In order to analyze and predict future air quality to alert and correct building management systems to ensure comfort and satisfactory sanitary conditions, this challenge aims at solving issue ii), i.e. at designing models which takes into account the uncertainty in the exogenous data describing external weather conditions and the occupation of the building. This will allow to provide confidence intervals on the air quality predictions, here on the humidity of the air inside the building.

The file is decomposed into a training dataset and a test dataset and each dataset contains input and output variables. Each sample in the training and test sets corresponds to one week of hourly observations, each column corresponds to a sensor value at a given hour during the week. The input file contains $40$ different weeks and the test file contains $12$ different weeks. In this input file are gathered building management system values (such as the air handling unit) and several forecasts for the outside temperatures and relative humidity for one week. One input $x_i$ is described as follows.

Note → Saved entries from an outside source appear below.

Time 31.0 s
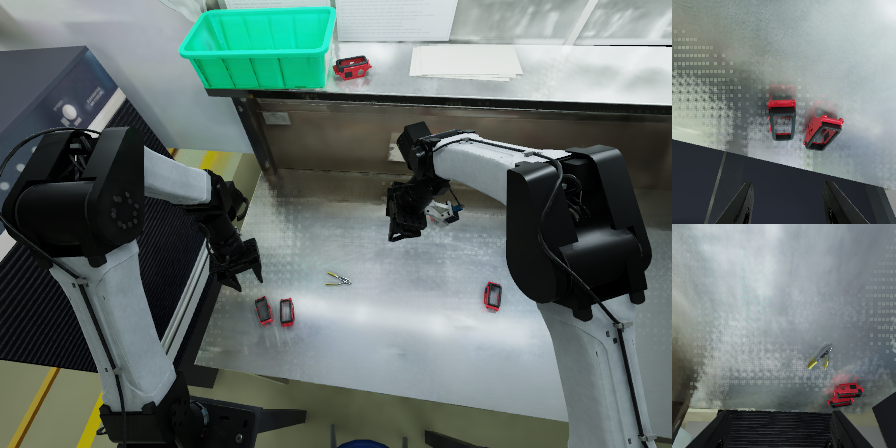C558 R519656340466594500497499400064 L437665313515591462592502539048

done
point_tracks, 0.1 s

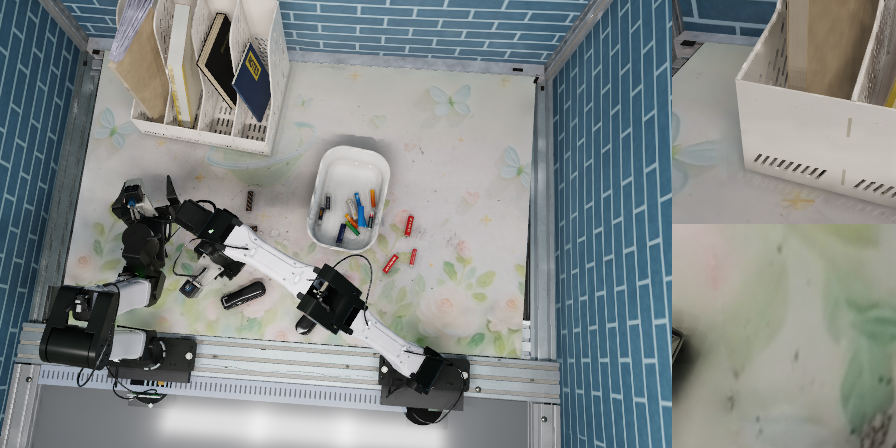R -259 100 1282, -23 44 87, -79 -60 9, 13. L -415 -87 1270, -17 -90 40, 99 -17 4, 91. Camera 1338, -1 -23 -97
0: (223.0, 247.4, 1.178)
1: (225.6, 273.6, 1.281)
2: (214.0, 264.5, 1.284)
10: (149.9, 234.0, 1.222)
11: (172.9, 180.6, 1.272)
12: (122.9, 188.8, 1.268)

- Each sample is identified by a unique identification number
**Id**. - Each sample is identified by a unique start time of the time series FirstDayOfWeek.
- AHU_1_AIRFLOWRATE_i: for $0\leqslant i \leqslant 167$ airflow rate of the first AHU (Air Handling Unit), (168 columns).
- AHU_1_AIRFLOWTEMP: for $0\leqslant i \leqslant 167$ airflow temperature of the first AHU, (168 columns).
- AHU_2_AIRFLOWRATE: for $0\leqslant i \leqslant 167$ airflow rate of the second AHU (Air Handling Unit), (168 columns).
- AHU_2_AIRFLOWTEMP: for $0\leqslant i \leqslant 167$ airflow temperature of the second AHU, (168 columns).
- AHU_3_AIRFLOWRATE: for $0\leqslant i \leqslant 167$ airflow rate of the third AHU (Air Handling Unit), (168 columns).
- AHU_3_AIRFLOWTEMP: for $0\leqslant i \leqslant 167$ airflow temperature of the third AHU, (168 columns).
- OCCUPATION_PROFILE_i: for $0\leqslant i \leqslant 167$ building occupancy rate, (168 columns).
- FORECAST_EXT_RHUM_i_j: $0\leqslant i \leqslant 167$ and $0\leqslant j \leqslant 167$ for each hour $j$ in the week, we have the 168 forecasts of one expert $i$ for the outside relative humidity, (168 $\times$ 168 columns).
- FORECAST_EXT_TEMP_i_j: $0\leqslant i \leqslant 167$ and $0\leqslant j \leqslant 167$ for each hour $j$ in the week, we have the 168 forecasts of one expert $i$ for the outside temperature, (168 $\times$ 168 columns).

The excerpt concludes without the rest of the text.